When first we see them they are accommodating a woman (Daphne, or Daf) who, on the run from some situation, chooses the tent as a hiding place. She pulls a gun on the amiable Raoul who asks her why she is so panicky. She has stolen something, she says, from an ex-lover. What has she stolen, he asks. A gun, she replies.

They take her with them, of course, enacting the travelling mechanism of the tent as her pursuers approach. (Just imagine the comical looks on their faces as the tent disappears!) But where to?

Dallas, 22nd November 1963, she says. Or the day of the battle of Waterloo.
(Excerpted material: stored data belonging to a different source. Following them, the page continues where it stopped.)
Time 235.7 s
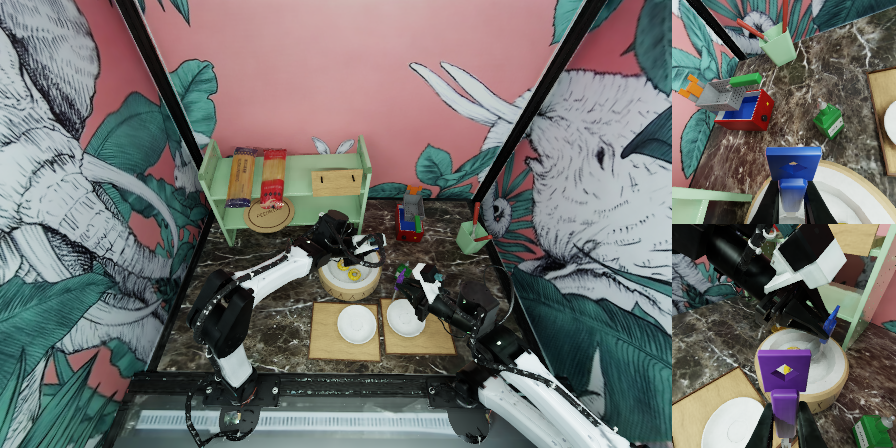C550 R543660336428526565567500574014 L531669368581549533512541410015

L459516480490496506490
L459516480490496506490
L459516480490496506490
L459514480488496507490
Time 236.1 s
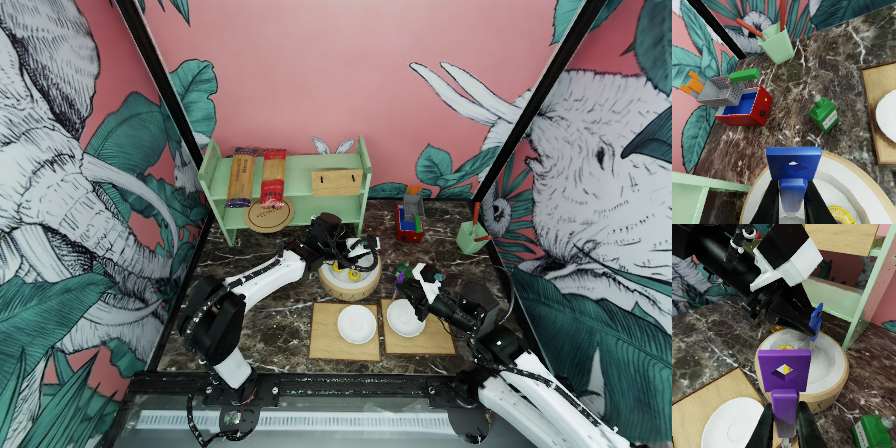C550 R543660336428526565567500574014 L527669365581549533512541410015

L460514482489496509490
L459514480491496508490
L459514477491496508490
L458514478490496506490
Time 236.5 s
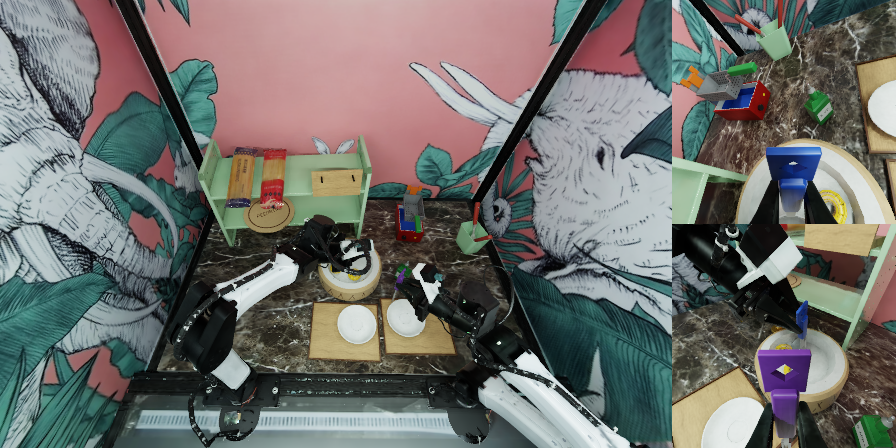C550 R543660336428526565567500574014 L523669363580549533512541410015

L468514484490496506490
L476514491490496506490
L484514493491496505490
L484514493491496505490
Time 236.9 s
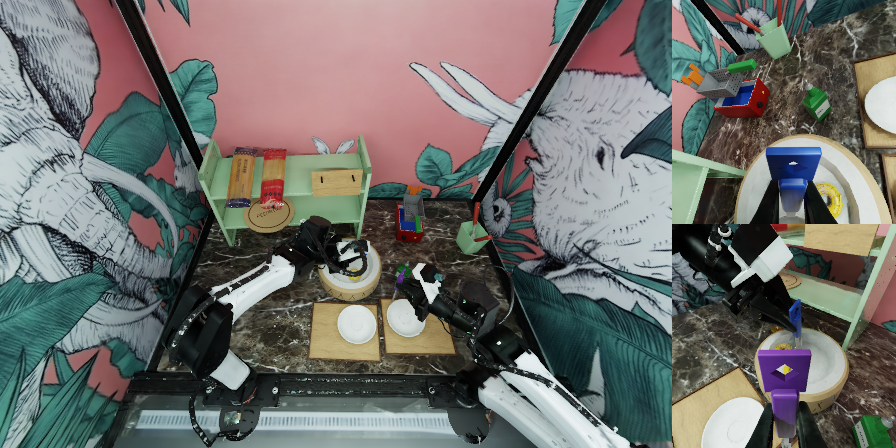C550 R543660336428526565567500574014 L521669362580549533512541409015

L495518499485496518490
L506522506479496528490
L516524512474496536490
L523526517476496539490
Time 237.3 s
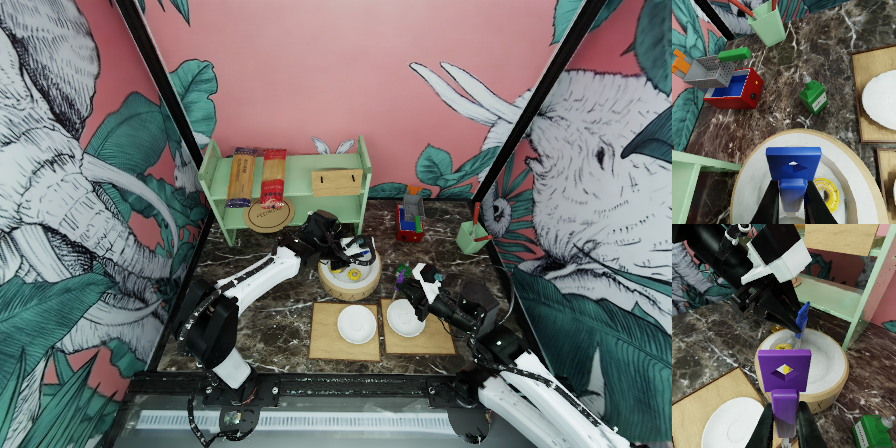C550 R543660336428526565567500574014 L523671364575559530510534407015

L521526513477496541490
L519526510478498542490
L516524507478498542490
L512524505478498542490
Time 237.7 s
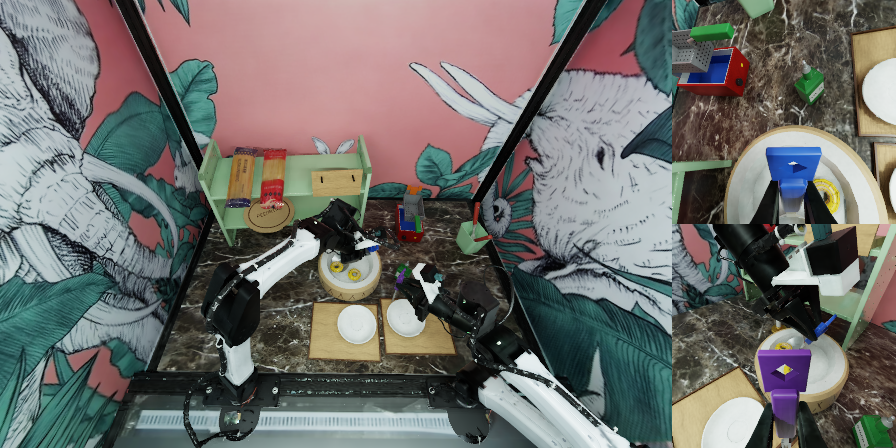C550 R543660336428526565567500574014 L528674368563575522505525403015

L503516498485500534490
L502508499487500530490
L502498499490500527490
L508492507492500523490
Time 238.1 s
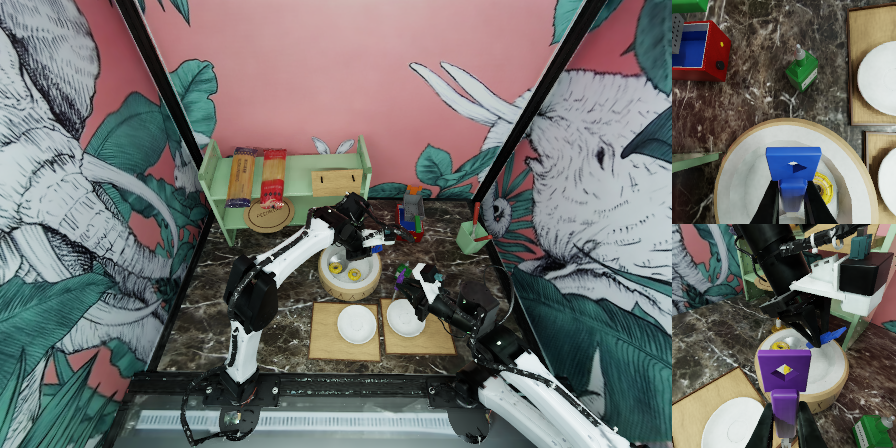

Or, no, 1066, Hastings, etc.

Raoul fiddles with the guidance system, and they step outside the tent into –

A field, apparently somewhere in the Midlands, early in 1407.

‘And this is interesting because?’ Daf asks.

‘Just watch this’, Raoul says, as he entices a man of the past, a knight,  into the tent.

‘Now,’ says Raoul, ‘this here is a photocopier.’ The machine makes that humming noise that the present day is all too familiar with and light spills out the side.

‘By the Gods,’ the knight says. ‘Truly this device makes swift and accurate copies of any of our manuscripts. What enchantment is this?’

‘Shut up,’ says Raoul, ‘you idiot.’

And so the sitcom continues. Each week the crew visit an episode from history – chosen each time for its deliberate banality – and encounter laughs through the anachronistic meeting of ideas. Possible destinations include the signing of the Buganda agreement of 1900, boundary disputes in Norman England, a five-legged cow in Paraguay of 1727,  the day in 1872 when literally nothing happened and the case of the missing footspa in Toronto in 1962.

And, to recap, this is one of the best of the ideas which come in the no-man’s land where consciousness and sleep do battle.

Daf’s character needs some work. There are precious few meaningful roles for women in the sitcom world, and it would be nice to redress the balance, however slightly.

So, anyway, that answers the ambition question. If my unconscious would settle on a career path, that would also be welcome!